In the Islamic State, as in al Qaeda before it, many Western observers see an anachronistic organization that seeks to turn back the clock. Indeed Syrian and Iraqi refugees have described its rule as indistinguishable from that of the Taliban regime. Posters forbid smoking and the use of cameras; women are not allowed to travel without a male relative; they must be covered up and cannot wear trousers in public. At the same time, the Islamic State seems engaged in a sort of religious cleansing through aggressive proselytization. Residents of its territory who do not flee must adopt its radical Salafist creed or face execution.

Since his ascent to the global stage, IS leader and Caliph Abu Bakr al Baghdadi has drawn comparisons to al Qaeda’s Mullah Omar. Ironically, these comparisons may well have led Western intelligence to underestimate him and his organization’s strength. Despite its seemingly medieval approach to legality and social control, to deem the IS essentially backward would be mistaken. While the world of the Taliban was limited to Koranic schools and knowledge based upon the writings of the Prophet, globalization and modern technology have been the incubator of the Islamic State.

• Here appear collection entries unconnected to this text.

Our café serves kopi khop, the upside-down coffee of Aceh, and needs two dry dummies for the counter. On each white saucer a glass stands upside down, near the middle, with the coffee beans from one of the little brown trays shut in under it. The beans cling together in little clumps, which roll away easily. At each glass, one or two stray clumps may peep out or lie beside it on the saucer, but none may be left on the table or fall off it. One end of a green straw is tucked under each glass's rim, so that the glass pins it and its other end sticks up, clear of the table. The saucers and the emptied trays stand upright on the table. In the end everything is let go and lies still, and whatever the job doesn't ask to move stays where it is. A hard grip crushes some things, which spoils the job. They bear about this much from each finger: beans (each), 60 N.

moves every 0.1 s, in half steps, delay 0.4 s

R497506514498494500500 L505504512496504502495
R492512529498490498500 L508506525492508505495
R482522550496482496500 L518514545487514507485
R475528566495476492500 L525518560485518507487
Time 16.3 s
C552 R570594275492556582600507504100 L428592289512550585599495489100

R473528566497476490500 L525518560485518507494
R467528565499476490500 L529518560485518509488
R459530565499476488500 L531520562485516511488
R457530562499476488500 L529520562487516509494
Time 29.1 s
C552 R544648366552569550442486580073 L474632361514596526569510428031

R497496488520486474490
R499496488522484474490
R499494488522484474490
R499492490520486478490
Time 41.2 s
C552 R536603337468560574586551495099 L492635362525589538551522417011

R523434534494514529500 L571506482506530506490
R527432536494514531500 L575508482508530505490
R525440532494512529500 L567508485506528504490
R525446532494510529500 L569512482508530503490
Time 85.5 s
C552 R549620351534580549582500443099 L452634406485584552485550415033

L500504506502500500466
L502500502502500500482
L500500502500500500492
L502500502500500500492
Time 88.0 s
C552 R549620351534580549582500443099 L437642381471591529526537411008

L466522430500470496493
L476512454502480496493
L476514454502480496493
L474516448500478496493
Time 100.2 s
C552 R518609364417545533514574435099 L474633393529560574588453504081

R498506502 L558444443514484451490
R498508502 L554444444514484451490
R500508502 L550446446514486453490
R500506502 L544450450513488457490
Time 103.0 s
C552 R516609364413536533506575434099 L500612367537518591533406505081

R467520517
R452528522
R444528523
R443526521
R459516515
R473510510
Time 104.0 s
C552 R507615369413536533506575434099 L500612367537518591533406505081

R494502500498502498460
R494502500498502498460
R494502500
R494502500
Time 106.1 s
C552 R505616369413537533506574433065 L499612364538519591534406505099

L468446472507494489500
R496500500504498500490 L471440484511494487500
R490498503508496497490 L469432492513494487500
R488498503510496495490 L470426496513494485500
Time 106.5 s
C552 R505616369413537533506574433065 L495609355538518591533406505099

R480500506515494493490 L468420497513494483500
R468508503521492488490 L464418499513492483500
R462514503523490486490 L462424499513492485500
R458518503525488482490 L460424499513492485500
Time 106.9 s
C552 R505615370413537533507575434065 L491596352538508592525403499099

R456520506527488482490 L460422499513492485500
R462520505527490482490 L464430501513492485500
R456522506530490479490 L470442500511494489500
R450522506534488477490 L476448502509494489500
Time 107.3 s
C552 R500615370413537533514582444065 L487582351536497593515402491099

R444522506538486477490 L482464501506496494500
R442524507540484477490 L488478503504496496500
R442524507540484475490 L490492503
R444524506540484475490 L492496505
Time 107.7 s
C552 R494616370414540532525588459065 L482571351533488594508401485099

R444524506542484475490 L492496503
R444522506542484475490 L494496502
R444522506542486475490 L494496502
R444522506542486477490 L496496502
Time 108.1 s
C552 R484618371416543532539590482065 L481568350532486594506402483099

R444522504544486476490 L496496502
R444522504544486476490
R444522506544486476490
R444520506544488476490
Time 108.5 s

What distinguishes this organization from all other armed groups that predate it—including those active during the Cold War—and what accounts for its enormous successes is its modernity and pragmatism. Its leadership shows an unparalleled grasp of the limitations facing contemporary powers in a globalized and multipolar world. For example, IS sensed, before most others had, that joint foreign intervention of the sort that occurred in Libya and Iraq would not be possible in Syria. Against this backdrop, the Islamic State’s leadership has successfully exploited to its own advantage, and almost unobserved, the Syrian conflict—a contemporary version of the traditional war-by-proxy with plenty of sponsors and armed groups. Seeking a regime change in Syria, the Kuwaitis, Qataris, and Saudis have been willing to bankroll a plethora of armed organizations, of which IS is only one. However, instead of fighting its sponsors’ war by proxy, the Islamic State has used their money to establish its own territorial strongholds in financially strategic regions, like the rich oilfields of Eastern Syria. No previous Middle Eastern armed organization has been able to promote itself as the region’s new ruler using the money of its rich Gulf sponsors.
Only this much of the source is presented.